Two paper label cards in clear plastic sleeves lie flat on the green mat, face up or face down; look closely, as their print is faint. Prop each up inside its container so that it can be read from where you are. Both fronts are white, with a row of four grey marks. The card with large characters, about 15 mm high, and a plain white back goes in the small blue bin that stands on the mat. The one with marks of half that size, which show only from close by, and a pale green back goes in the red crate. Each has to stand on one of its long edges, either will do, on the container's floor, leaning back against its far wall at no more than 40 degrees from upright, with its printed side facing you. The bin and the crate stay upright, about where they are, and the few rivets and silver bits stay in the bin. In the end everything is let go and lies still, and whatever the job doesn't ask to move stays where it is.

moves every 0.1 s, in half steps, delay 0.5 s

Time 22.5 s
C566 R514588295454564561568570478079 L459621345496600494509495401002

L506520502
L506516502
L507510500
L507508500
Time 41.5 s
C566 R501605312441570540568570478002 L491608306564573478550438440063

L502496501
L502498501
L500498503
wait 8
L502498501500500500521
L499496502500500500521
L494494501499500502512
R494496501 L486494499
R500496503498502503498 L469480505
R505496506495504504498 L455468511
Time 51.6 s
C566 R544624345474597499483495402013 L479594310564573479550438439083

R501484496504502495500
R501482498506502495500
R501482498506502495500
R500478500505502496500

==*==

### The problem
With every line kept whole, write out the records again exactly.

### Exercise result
Two paper label cards in clear plastic sleeves lie flat on the green mat, face up or face down; look closely, as their print is faint. Prop each up inside its container so that it can be read from where you are. Both fronts are white, with a row of four grey marks. The card with large characters, about 15 mm high, and a plain white back goes in the small blue bin that stands on the mat. The one with marks of half that size, which show only from close by, and a pale green back goes in the red crate. Each has to stand on one of its long edges, either will do, on the container's floor, leaning back against its far wall at no more than 40 degrees from upright, with its printed side facing you. The bin and the crate stay upright, about where they are, and the few rivets and silver bits stay in the bin. In the end everything is let go and lies still, and whatever the job doesn't ask to move stays where it is.

moves every 0.1 s, in half steps, delay 0.5 s

Time 22.5 s
C566 R514588295454564561568570478079 L459621345496600494509495401002

L506520502
L506516502
L507510500
L507508500
Time 41.5 s
C566 R501605312441570540568570478002 L491608306564573478550438440063

L502496501
L502498501
L500498503
wait 8
L502498501500500500521
L499496502500500500521
L494494501499500502512
R494496501 L486494499
R500496503498502503498 L469480505
R505496506495504504498 L455468511
Time 51.6 s
C566 R544624345474597499483495402013 L479594310564573479550438439083

R501484496504502495500
R501482498506502495500
R501482498506502495500
R500478500505502496500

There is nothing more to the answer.